В статье цитировался секретный документ, который будто бы компания «Интернэйшнл телефон энд телеграф» распространила среди своих наиболее видных партнеров в Европе:
«...В ближайшее время, в результате предстоящего в Чили военного переворота, мы вернем наше национализированное имущество...»
— Крепко закручено! Передать-то я передам обязательно. Вопрос лишь в том, опубликуют ли.
...Вообще-то очень похоже на почерк ИТТ. Об этой могущественной корпорации — настоящей империи с филиалами в шестидесяти семи странах мира — мне было известно то, что Глория, возможно, и не знала. Еще в 1964 году в канун президентских выборов — об этом мне рассказывал обозреватель «Вашингтон пост» Джек Андерсон, мой добрый приятель, на осведомленность которого я привык полагаться — «Интернэйшнл телефон энд телеграф» вкупе с Центральным разведывательным управлением таровато отвалила 20 миллионов долларов на поддержку кандидатуры Фрея, чтобы помешать приходу к власти его популярного соперника — социалиста Альенде. В 1970 году история повторилась, но валютный допинг уже не помог христианским демократам, хотя незадолго до победы Народного единства чиновник штаб-квартиры ИТТ Роберт Баррельес (он же крупный агент ЦРУ) послал своему подчиненному, заведующему одним из департаментов чилийского филиала компании (не Дику ли Маккензи?!), шифрованную телеграмму с требованием любыми средствами, вплоть до убийства, не допустить лидера левых в «Ла Монеду» и доложить об исполнении. Мне запомнился, со слов Андерсона, следующий пассаж шифровки в стиле романов о Джеймсе Бонде:
«Срочно сообщите о времени, благоприятном для ловли форели в Сантьяго. Боссы планируют выехать из Нью-Йорка на рыбную ловлю в сентябре — октябре. Им нужно знать места, где разрешается рыбалка. Потребуются ли спиннинги?»
— Обстановка тревожная, Фрэнк. Против нас действуют многонациональные монополии, Центральное разведывательное управление, наши доморощенные фашисты, наконец. И, что хуже всего, — правые все настойчивее стучатся в двери казарм.

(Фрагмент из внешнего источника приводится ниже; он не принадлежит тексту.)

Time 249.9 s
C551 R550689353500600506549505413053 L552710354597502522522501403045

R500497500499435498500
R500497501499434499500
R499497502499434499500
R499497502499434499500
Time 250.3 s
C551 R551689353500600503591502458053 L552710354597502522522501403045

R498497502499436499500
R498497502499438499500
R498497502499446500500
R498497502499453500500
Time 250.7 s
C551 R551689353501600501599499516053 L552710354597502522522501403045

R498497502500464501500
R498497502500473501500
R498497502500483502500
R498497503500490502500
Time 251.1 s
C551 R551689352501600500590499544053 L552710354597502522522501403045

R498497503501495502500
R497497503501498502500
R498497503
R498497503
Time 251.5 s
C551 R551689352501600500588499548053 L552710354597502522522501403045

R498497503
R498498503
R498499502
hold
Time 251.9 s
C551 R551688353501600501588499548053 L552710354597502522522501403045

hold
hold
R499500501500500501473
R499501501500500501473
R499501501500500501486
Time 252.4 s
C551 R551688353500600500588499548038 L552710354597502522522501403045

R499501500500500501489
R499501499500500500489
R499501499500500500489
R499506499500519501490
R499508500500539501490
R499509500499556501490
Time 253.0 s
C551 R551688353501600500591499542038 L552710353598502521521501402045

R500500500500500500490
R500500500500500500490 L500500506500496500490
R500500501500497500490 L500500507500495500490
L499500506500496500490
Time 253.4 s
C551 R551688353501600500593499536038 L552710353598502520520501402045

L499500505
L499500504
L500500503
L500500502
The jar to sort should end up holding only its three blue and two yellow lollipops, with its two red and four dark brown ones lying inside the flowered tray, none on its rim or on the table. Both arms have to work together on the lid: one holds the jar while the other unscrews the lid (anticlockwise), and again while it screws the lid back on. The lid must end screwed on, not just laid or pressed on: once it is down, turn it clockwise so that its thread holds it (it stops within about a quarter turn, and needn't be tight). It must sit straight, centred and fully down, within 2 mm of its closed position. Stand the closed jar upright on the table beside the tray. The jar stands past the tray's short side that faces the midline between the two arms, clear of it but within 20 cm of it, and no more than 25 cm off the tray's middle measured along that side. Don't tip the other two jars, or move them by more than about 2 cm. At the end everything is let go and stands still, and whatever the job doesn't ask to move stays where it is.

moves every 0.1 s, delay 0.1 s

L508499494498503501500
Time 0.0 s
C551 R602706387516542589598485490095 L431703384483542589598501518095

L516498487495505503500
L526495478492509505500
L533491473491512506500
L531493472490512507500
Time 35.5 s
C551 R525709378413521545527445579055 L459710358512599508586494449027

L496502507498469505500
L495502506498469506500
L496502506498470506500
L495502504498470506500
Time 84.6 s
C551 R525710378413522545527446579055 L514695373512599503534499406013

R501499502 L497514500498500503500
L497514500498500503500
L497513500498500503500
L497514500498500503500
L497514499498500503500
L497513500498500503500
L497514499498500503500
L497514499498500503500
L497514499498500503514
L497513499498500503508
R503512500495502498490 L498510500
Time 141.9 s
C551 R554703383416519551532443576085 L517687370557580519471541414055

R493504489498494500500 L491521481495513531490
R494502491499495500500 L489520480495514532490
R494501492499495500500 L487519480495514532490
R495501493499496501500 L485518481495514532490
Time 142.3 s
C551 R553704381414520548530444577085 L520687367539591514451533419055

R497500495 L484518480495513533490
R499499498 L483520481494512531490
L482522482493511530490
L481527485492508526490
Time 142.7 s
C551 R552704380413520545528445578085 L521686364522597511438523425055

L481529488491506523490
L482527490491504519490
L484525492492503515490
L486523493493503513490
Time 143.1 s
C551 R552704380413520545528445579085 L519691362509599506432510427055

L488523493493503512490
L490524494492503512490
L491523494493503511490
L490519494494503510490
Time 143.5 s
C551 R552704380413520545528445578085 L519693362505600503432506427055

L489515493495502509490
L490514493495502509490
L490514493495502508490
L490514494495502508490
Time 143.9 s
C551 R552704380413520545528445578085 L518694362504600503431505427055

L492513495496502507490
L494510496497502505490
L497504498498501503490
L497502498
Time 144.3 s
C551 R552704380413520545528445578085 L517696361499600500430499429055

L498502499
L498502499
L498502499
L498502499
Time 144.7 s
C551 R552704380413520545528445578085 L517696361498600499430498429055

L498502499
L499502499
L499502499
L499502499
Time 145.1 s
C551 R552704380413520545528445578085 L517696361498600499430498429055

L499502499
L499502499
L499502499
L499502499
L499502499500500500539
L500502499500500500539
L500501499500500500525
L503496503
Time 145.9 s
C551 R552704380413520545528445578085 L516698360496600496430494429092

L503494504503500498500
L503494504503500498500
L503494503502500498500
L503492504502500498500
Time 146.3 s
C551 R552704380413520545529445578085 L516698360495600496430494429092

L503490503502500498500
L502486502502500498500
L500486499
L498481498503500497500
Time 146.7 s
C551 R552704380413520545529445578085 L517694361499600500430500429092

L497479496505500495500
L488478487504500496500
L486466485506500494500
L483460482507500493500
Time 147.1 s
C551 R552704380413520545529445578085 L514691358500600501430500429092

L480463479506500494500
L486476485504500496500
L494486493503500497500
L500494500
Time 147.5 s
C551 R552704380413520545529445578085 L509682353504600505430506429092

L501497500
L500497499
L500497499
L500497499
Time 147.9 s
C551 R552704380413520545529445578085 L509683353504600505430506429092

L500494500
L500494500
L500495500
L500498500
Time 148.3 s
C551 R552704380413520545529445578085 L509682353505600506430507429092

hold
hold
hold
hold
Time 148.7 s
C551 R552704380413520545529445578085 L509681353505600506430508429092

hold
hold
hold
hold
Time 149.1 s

Красный луч юпитера, установленного на балкончике, скользнул по залу, окровавив на секунду «рон а ля рока» — ром со льдом в стакане передо мной.
...Кровавые языки пламени лизали вчера автобусы, подожженные молодцами из «Патриа и либертад» после митинга у Католического университета. «Старина Фрэнк! Рад, что ты здесь, с нами». Я обернулся. Впервые видел я полковника Кастельяно в штатском. «Привет, Эстебан! Ты что же, участвовал в митинге? Ведь конституция категорически запрещает офицерам заниматься любой политической деятельностью. За это, если мне не изменяет память, полагается немедленное увольнение в отставку». Полковник и бровью не повел. «Не прикидывайся младенцем, Фрэнки! Не я один среди военных восхищаюсь смелостью истинных патриотов, борцов против грозящего республике марксистского тоталитаризма. И подожди — в руках у этих славных парней скоро окажутся не дубинки и цепи, а новенькие автоматы и пулеметы». Я постарался не выказать своего удивления. Небрежно спросил: «Из государственных арсеналов?» Эстебан понизил голос: «Из Аргентины. Есть там приграничный городишко, носящий имя соратника Симона Боливара»[6]... «А о каком городе говорил сейчас Пепито? — вдруг подумал я. — Сан-Мартин-де-лос-Андес! Генерал Сан-Мартин — сподвижник Боливара. Сходится! Значит, не только наркотики идут оттуда?»
Тощий нелепый конферансье возвестил о начале шоу. В меру раздетая танцовщица в окружении пышнотелых фигуранток изображала на сцене роковые карибские страсти.
— На этих днях мы ненадолго расстанемся, Гло! Еду в Аргентину. Мне заказали серию очерков.
— Желаю успеха. В Буэнос-Айресе сейчас интересно. Есть даже некоторая схожесть с тем, что происходит у нас.
Я смотрел на тропических герлз, а мысленно раскладывал пасьянс из врученных Глорией гранок и машинописных страничек плана «Зет».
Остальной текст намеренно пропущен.